A simple way to widen this optimum temperature range is the addition of a third excited level |3〉 separated by an energy gap ∆E31 = (1 + s)∆E21 from the lowest excited level |1〉. According to Eq. (1), a widening of the optimum temperature range can be achieved if $$s \ge \sqrt 2 /2 \approx 0.707$$ and ∆E31 is used as the thermometric measure above the critical temperature $$T^{\prime} = \frac{{\Delta E_{21}}}{{2k_{{{\rm{B}}}}}}$$.

This proposal is schematically depicted in Fig. 1a–c. Above $$T^{\prime}$$, the relative net change in population between levels |3〉 and |1〉 becomes higher than the respective net change between levels |2〉 and |1〉, resulting in a higher relative sensitivity of the thermometer upon the exploitation of the higher energy gap. This strategy can also be generalized to more than three levels in an iterative manner.

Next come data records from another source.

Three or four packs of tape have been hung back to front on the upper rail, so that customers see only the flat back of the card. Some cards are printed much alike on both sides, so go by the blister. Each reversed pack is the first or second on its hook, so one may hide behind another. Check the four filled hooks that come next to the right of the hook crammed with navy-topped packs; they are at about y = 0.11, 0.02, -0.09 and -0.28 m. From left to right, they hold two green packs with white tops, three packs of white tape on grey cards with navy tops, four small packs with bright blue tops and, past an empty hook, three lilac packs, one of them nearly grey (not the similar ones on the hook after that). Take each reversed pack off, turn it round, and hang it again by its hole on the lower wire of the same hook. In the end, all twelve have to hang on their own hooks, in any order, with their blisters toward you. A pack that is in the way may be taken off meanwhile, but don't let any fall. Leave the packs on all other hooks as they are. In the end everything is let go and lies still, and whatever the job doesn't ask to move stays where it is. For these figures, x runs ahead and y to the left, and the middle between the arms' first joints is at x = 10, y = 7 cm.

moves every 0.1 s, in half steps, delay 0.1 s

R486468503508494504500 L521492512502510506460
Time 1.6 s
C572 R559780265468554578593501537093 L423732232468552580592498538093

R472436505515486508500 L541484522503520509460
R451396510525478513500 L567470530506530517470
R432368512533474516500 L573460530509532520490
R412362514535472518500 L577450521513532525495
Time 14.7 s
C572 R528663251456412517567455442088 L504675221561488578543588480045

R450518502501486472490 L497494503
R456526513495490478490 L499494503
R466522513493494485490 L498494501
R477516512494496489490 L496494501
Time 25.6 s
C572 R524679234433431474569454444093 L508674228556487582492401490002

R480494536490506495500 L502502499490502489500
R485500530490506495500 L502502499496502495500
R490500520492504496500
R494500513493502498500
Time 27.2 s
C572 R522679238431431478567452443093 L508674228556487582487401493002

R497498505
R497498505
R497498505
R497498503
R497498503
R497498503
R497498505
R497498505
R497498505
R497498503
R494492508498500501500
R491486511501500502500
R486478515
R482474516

### Boltzmann cryothermometry with Gd3+

The previously introduced thermodynamic concept of a multilevel thermometer can be realized with Gd3+. Here, we use the small energy splitting between different crystal field components of the 6P7/2 level for temperature sensing in the low-temperature regime. In the next section, the larger splitting between 6P7/2 and higher energetic spin-orbit levels 6P5/2 and 6P3/2 for accurate measurements at higher temperatures is exploited instead. A schematic energy level diagram illustrating the working principle of crystal field component-based Boltzmann cryothermometry with Gd3+ is depicted in Fig. 2a. For cryogenic temperatures (4 K < T < 100 K), Eq. (1) suggests that the most suitable energy gap for the performance of Boltzmann thermometry is on the order of 50−100 cm−1. This energy range is typical for the splitting of 4fn-based spin-orbit levels by the surrounding crystal field potential, although other examples, such as the R lines of Cr3+ doped into hosts with strong crystal fields, also have energy differences on this order of magnitude67,68,69.

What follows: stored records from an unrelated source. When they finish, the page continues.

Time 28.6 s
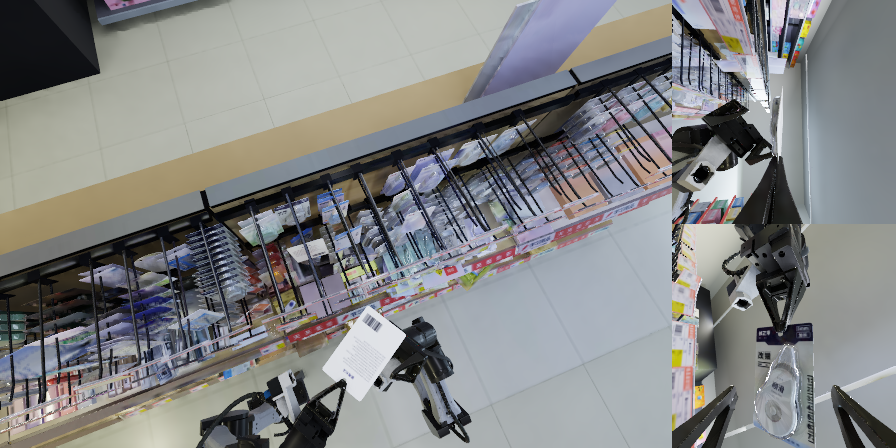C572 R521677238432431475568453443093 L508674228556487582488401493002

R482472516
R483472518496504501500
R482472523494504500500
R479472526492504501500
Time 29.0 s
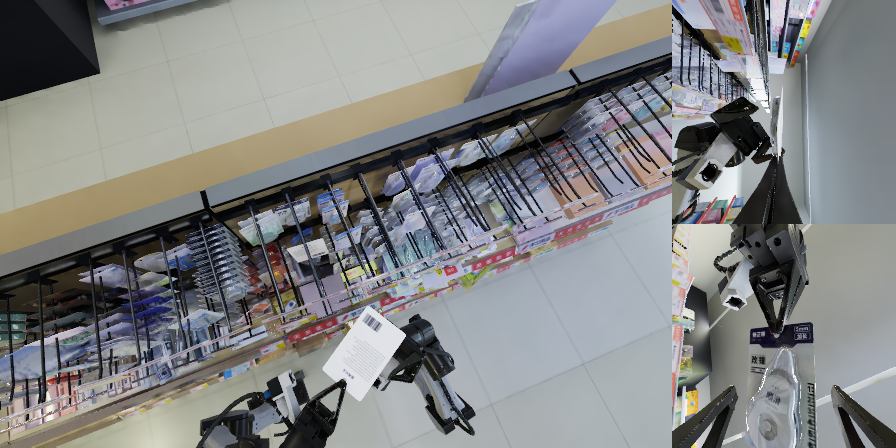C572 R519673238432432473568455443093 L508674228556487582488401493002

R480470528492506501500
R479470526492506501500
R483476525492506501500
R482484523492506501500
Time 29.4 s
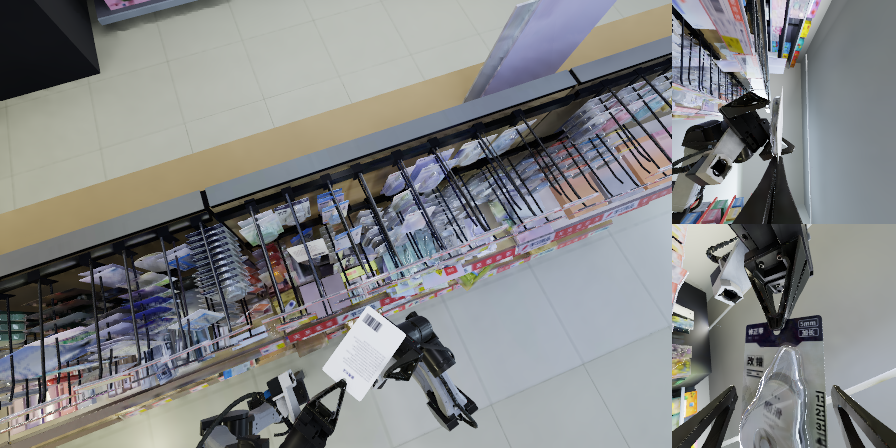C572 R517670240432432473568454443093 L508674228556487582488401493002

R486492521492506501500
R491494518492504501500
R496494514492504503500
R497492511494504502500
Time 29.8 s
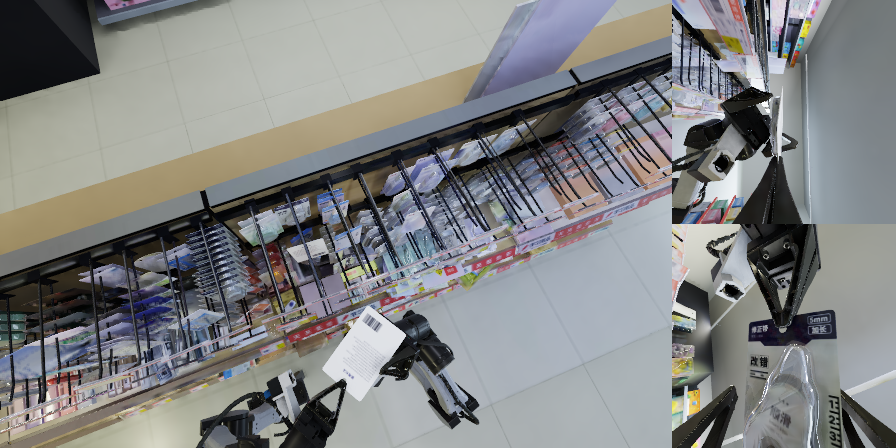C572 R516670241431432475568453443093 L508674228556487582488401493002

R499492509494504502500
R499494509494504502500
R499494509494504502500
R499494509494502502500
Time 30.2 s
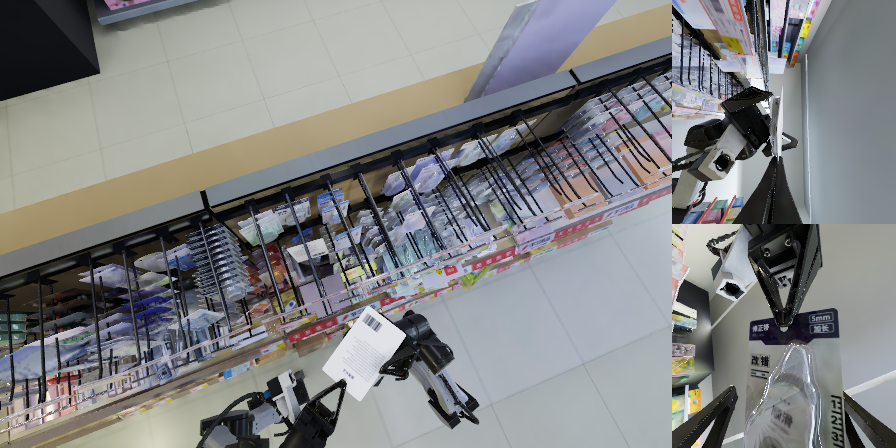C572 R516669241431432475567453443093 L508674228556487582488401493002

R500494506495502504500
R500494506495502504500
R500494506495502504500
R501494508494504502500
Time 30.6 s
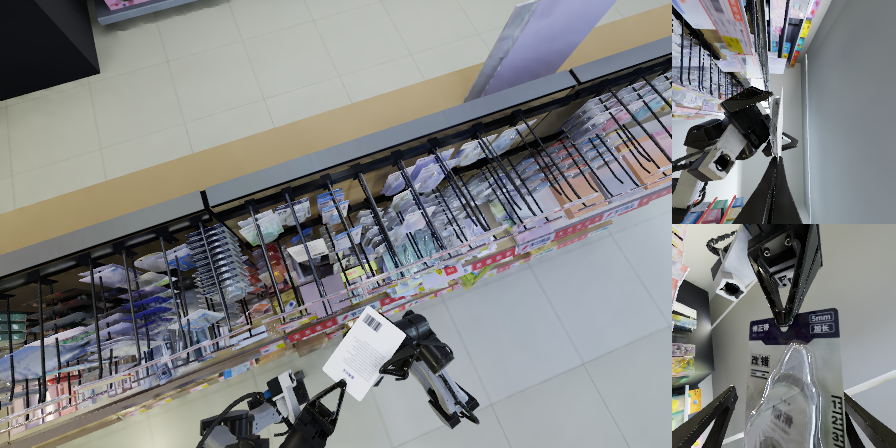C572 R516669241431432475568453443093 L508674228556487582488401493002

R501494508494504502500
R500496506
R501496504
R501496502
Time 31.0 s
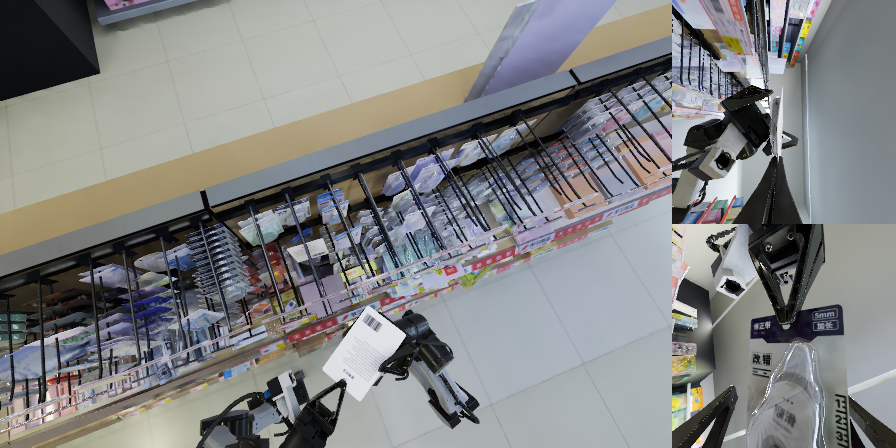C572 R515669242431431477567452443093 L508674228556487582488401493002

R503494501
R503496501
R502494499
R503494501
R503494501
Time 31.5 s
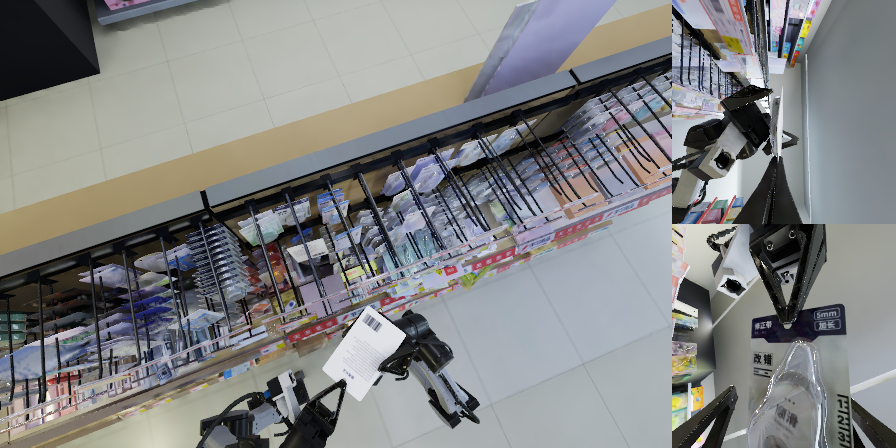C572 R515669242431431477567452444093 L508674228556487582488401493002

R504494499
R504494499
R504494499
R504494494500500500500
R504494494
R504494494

Gd3+ is a very weak absorber70,71. In addition, efficient and intense UV light sources are not readily available, and direct UV excitation also gives rise to background emission. We thus chose a different strategy by co-doping the sample with Pr3+, which is schematically depicted in Fig. 2b. Upon excitation with a pulsed optical parametric oscillator (OPO) in the blue range at 448 nm, the Pr3+ ions are excited to the 3P2 level. After quick temperature-independent nonradiative relaxation to the 1D2 level given the high phonon energies in YAB ($$\hbar \omega _{\max }\sim 1300\,{{{\rm{cm}}}}^{ - 1}$$)72, electric dipole-allowed excited state absorption (ESA) into the 4f15d1 configuration of Pr3+ at energies in the range of 40,000 cm−1 can take place72, which is followed by an energy transfer to the 6IJ’ levels of Gd3+ at energies of approximately 37000 cm−1 (270 nm). The dependence of the Gd3+-related emission intensity on the incident power of the OPO also indicates a two-photon upconversion process (see Supplementary Information, Fig. S1). Similar upconversion spectra were, however, also measured using an inexpensive continuous wave (CW) blue laser with 1 W output power (see Supplementary Information, Fig. S2), which demonstrates that this concept also works with any high-power LED.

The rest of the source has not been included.